弁護士も事務員の方も良い人たちばかりで、同僚には恵まれていたように思います。ただ、組織の方向性については自分の考えと合わず、疑問に感じることも多かったです。査定にもあまり納得できず、またそれを指摘できないような空気もあり、環境を変える必要があると感じるようになりました。弁護士の求人サイトを見たり、公務員に転職することも検討したりしていたなか、弁護士ドットコムキャリアをたまたま知り、相談してみることにしました。

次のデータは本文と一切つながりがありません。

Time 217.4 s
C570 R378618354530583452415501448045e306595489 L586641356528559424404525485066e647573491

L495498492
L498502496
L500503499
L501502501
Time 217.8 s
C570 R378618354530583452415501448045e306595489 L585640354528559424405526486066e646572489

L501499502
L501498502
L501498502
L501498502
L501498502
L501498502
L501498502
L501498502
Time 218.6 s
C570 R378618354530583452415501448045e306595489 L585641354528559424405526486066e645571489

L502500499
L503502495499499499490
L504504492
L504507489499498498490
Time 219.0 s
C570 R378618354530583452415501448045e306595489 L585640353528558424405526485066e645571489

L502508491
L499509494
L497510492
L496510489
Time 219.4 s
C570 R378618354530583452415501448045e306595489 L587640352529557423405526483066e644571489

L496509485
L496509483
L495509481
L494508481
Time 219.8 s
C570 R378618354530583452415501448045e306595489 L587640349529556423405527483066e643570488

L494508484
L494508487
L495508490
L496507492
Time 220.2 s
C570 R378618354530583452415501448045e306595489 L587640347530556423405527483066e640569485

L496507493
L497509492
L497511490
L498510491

——エージェントを利用することに対する不安はありませんでしたか?

まったくないわけではありませんでしたが、弁護士ドットコムはいろんなサービスを手掛けていて、名前もよく知っていたので、親近感や信頼感がありました。求人サイトの情報だけを見ていても、実際にはどのような人材が求められているのか、その事務所の本音やリアルな部分がわからないことにも課題を感じていました。

弁護士ドットコムキャリアのコンサルタントの方からは、最初に複数の候補を提案いただき、そのうち数件に対して応募してみました。もちろん募集要項は自分でも確認しますが、その事務所が実際にどのような人材を採りたいと考えているかというところまで教えていただき、大変ありがたかったです。

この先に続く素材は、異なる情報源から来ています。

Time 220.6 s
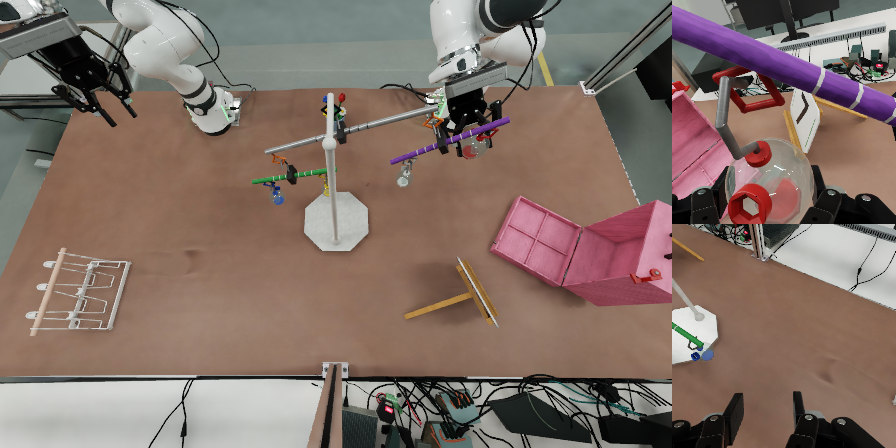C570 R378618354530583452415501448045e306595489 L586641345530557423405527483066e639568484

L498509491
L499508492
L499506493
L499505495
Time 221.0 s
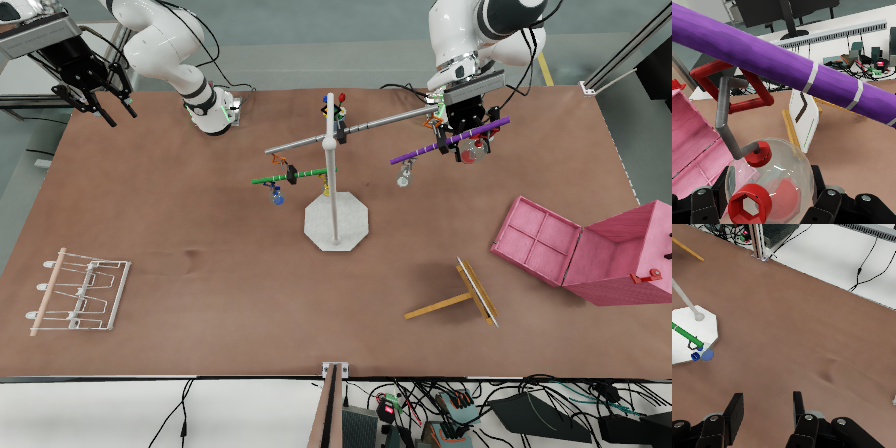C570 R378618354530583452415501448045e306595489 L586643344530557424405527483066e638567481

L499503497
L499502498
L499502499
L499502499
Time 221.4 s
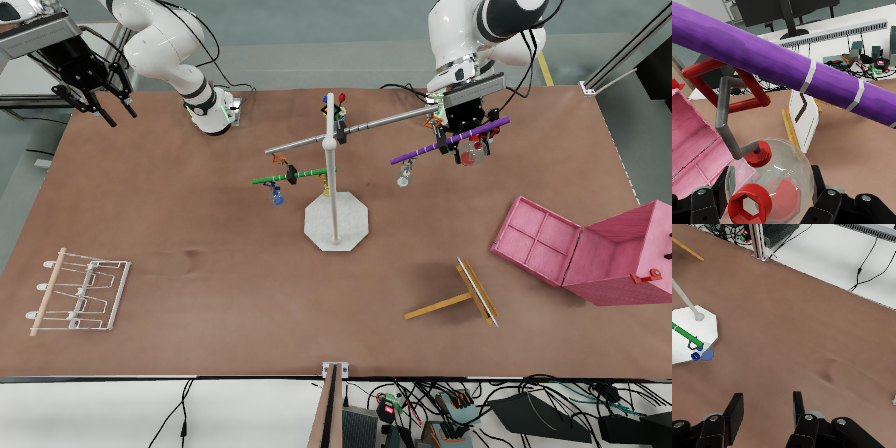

——面接にあたって、具体的に準備したことが何かあれば教えてください。

コンサルタントの方から模擬面談を提案していただいたので、Webで受講し、アドバイスもいただきました。年齢を考えると「新しいことでも何でも勉強します」とアピールするよりは、後輩に教える立場であることを意識したほうが良いという指摘を受けましたが、振り返ってみると本当に適切なアドバイスだったように思います。

自分が思っているよりも、実際にはなんとかなる

——新しい事務所ではこれからどのようなことに取り組まれる予定でしょうか。

アソシエイトの枠での応募でしたが、プラクティスグループの立ち上げや、一般民事のなかでも複雑な案件を担当することになっています。事務所の形式や環境は前職とは大きく変わらないので、そこに対する不安はあまりありません。むしろ、従来ずっと取り組んでいて、前職では扱っていなかったような案件にもまた携われるようになるので、長年の経験が活かせるように思います。

——最後に、人生の岐路に立って悩んでいる若手弁護士の皆様へメッセージがあればお願いします。

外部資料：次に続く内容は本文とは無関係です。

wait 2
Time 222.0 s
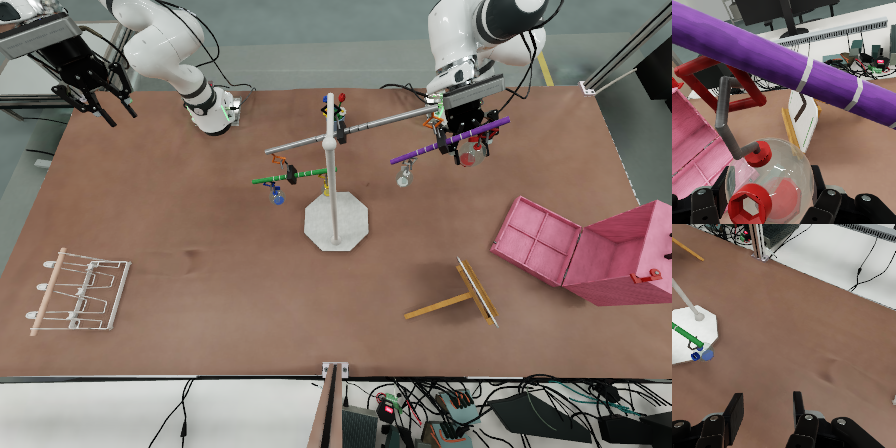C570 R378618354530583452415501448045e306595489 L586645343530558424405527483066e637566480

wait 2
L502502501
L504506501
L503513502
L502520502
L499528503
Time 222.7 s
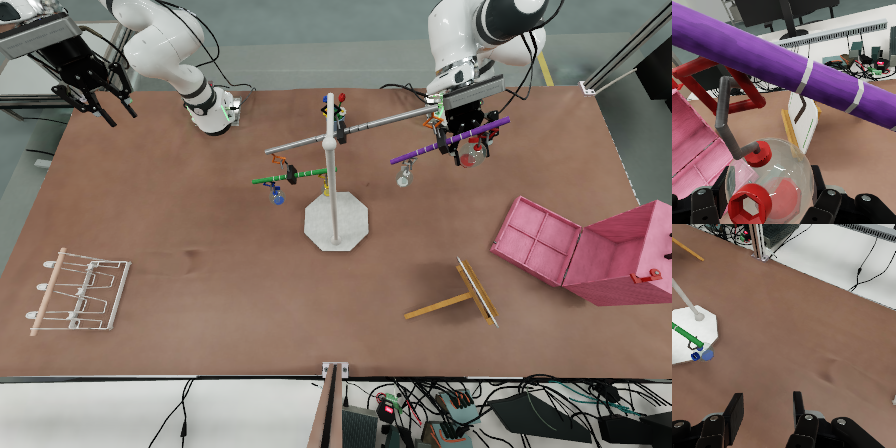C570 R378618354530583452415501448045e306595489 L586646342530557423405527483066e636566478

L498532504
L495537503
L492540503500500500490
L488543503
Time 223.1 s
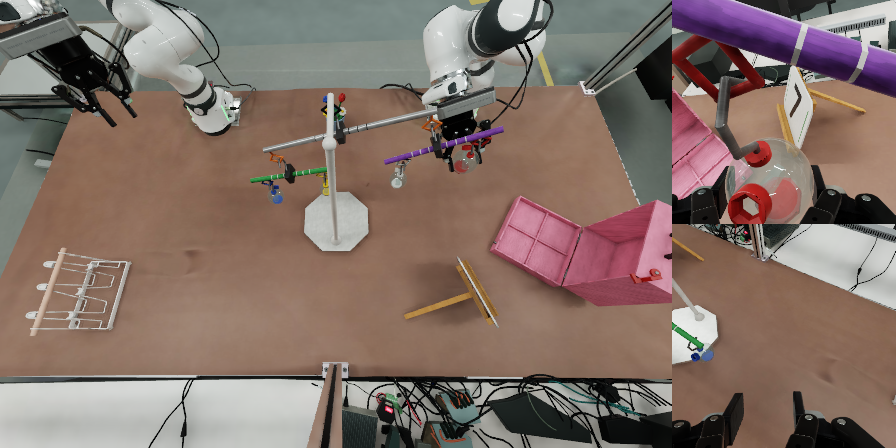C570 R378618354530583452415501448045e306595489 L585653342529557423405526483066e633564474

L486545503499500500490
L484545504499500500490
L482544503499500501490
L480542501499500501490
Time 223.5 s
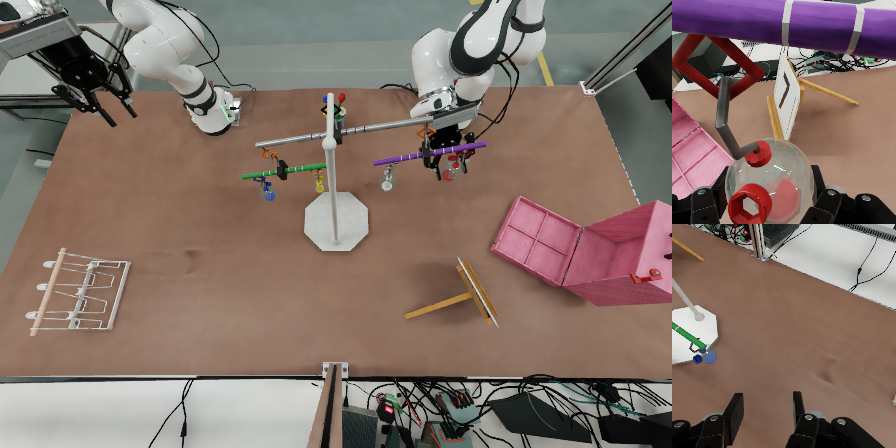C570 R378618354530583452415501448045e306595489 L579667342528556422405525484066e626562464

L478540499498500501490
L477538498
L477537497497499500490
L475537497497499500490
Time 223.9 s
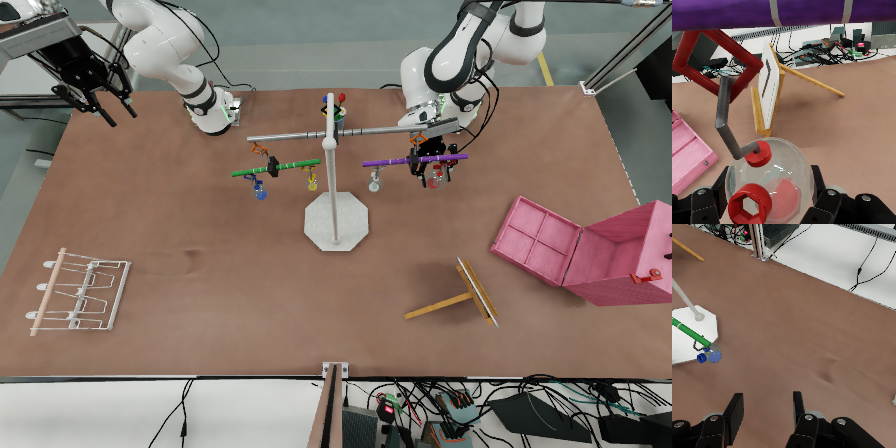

自分が何にいちばん価値を置いているか、ということが重要ではないでしょうか。どうしても家庭を一番にしていきたいということであれば、それはそれで良いと思います。ただ、自分が思っているよりも、実際にはなんとかなる、ということは頭の隅に置いておいてほしいですね。あがいても良いし、かっこよくなくても良いので、自分のやりたいことをどんどんやってみることが大切です。人の力も借りながら、果敢に取り組んでいただきたいと思います。そのほうが、後で振り返ったときに悔いがないですし、思わぬ実りもあります。

特にお子さんをお持ちの場合は大変なことも多いですが、子どもはいつか育つものですし、親が頑張っている姿を見せていれば、いざこざがあったとしても、絶対に良い子になります。うちの子どもたちも、理解のある人間に育ちました。あまり心配しすぎず、若い力を大いに発揮して頑張っていただけたらと思っています。